Ich suchte mir einen Platz auf einem Ochsenkarren und nutzte die Zeit bis zum ersten Rastplatz mit der Pflege meiner Ausrüstung. Der Rastplatz lag am Fuße eines großen Gebirges und ich stieg vom Karren, um die Gegend näher zu erkunden. Von Zivilisation jedoch keine Spur. Nur eine Höhle war es wert, näher untersucht zu werden. Jedoch fand sich dort lediglich ein Schrein. Vielleicht für einen Kleriker eine große Entdeckung, aber nicht für mich. Die Überraschung gab es, als ich die Höhle wieder verließ: Die Karawane war ohne mich weitergezogen. Mir blieb nichts weiter übrig, als auf die nächste zu warten.

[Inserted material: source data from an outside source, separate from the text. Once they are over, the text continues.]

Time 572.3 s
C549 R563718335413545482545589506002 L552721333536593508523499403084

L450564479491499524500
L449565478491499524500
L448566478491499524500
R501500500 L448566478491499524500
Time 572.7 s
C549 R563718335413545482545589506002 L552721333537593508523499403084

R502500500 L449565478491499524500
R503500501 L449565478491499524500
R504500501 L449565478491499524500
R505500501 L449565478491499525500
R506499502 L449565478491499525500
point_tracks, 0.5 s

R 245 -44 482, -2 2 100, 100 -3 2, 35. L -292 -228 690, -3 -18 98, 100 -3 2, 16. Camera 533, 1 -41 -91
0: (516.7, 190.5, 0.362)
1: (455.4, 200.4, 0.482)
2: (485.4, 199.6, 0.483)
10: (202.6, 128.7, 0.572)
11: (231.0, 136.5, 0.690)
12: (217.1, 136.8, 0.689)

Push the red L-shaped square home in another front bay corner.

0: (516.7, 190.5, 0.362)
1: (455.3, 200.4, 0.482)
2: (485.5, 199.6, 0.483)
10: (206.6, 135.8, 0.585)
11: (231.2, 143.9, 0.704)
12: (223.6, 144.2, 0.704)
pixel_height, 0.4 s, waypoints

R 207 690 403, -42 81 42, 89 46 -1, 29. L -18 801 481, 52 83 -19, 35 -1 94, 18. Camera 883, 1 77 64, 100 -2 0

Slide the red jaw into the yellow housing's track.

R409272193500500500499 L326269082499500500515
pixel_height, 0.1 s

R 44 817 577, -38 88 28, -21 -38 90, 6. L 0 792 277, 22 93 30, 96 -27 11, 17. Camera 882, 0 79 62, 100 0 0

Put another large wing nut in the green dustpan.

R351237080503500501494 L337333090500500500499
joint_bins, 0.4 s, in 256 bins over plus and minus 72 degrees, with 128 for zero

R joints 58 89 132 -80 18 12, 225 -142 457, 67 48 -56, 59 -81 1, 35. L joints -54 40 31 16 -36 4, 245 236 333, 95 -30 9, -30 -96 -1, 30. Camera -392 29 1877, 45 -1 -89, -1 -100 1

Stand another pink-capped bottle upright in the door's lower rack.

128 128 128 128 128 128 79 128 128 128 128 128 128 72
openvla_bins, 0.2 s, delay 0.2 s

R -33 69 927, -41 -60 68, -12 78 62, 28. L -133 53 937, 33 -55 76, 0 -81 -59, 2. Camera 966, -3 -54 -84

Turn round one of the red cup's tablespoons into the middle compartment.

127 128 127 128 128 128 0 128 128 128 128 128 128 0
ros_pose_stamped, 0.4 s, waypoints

Nach ein oder zwei Ewigkeiten konnte ich meine Reise fortsetzen. Die vorüberziehende Landschaft war zwar nicht gerade abwechslungsreich – nur Felsen und Steine bis zum Horizont – aber unterhaltsamer als alleine in einem Schrein zu sitzen, war es allemal, besonders als die Karawane von einigen Bakemonos überfallen wurde. Endlich gab es etwas zu tun. Schnell hatten die Angreifer ein Einsehen und ergriffen die Flucht. Bei der von ihnen zurückgelassenen Ausrüstung fand ich einen ordentlich verarbeiteten Dolch, mit seiner Größe schon an der Grenze zum Kurzschwert. Die sehr kräftige Klinge eignete sich sicherlich für einen tödlichen Stoß auch bei einem gut gepanzerten Gegner, so dieser denn unaufmerksam ist und sich eine Blöße gibt.

Der nächste Rastplatz lag inmitten einer Einöde. Diesmal blieb ich bei der Karawane, um diesen Ort so schnell wie möglich wieder zu verlassen. Die Ochsenkarren durchquerten bald eine Steppe, kaum freundlicher als die Steinwüste, die am Horizont verschwand. Ich schlief ein und wachte erst auf, als die Karawane sich am Sammelplatz in Fernwest auflöste. Ein Beamter überprüfte meine Papiere und ich konnte meinen Weg zu Fuß fortsetzen. Allerdings wollte dieses flache Land kein Ende nehmen. Ich wanderte in nordwestlicher Richtung durch eine Ebene, die langsam, aber unaufhaltsam feuchter wurde. Die bedrückende Stimmung besserte sich erst, als die ersten Berge in Sichtweite kamen.

Das Gebirge

Mein Plan war, zuerst Konfusius zu besuchen, den ich schon lange nicht mehr gesehen hatte. So ein kleiner Abstecher ins Gebirge kann eigentlich nie schaden. Erst danach wollte ich in Richtung Xian marschieren, ohne dabei aber die Gegend links und rechts vom Weg zu vernachlässigen.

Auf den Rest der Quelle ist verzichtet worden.